Борис Путилов - Сокрушение Лехи Быкова
Наконец, он отвернулся от меня и тоже шагнул к крыльцу.
— Ладно вам шуметь-то, — сказал. — Ну, унес я книжку домой, дал почитать одному человеку. Завтра заберу и притащу вам вашу «Шкуру», гад буду.
— Чо ты мелешь, последыш? — взвыл старик Шакалов, поднимая руки к небу, но тут же кидая их обратно вниз, чтоб подхватить падающие кальсоны. — Срам на всю фамилью! — крикнул он, исчезая в скрипучем нутре дома.
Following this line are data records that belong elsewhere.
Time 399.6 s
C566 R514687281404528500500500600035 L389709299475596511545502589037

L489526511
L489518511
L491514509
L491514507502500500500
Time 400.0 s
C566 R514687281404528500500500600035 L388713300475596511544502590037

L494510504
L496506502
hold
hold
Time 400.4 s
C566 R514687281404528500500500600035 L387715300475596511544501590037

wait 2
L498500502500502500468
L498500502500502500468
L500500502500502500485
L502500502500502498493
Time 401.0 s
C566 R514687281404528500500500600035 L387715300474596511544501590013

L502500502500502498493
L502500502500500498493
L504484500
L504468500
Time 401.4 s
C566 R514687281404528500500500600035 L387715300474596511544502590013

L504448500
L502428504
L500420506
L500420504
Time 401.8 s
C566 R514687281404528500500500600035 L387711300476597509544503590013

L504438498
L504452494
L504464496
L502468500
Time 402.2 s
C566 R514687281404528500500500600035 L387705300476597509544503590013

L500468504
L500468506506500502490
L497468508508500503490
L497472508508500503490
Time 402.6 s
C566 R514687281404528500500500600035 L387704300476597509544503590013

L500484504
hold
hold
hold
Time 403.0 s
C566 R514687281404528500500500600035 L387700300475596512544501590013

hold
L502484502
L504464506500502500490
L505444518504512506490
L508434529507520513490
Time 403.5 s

А старушка расцвела от счастья.
— Так бы сразу и говорил! — радостно затараторила она. — А то — я не я и подпись не моя! Завтра принесешь — из библиотеки мы тебя, конечно, исключим, такое правило. Но никуда сообщать не будем. А не вернешь, я снова приду. И не одна! — погрозила старушка…
Ленька снова сел на завалинку.
— Выходит, нету уже той книги? — спросил он.
— Я же тебе начал говорить, да ты не слушал. — И я рассказал всю эту позорную историю. Как на духу. — Прости меня, царь Леонид. — Но Ленька вряд ли оценил мою похвалу: историю Древней Греции он знал так же, как все другие истории. — Спасибо тебе. А про колонию этот божий одуванчик все врет, за одну книжку туда не посадят!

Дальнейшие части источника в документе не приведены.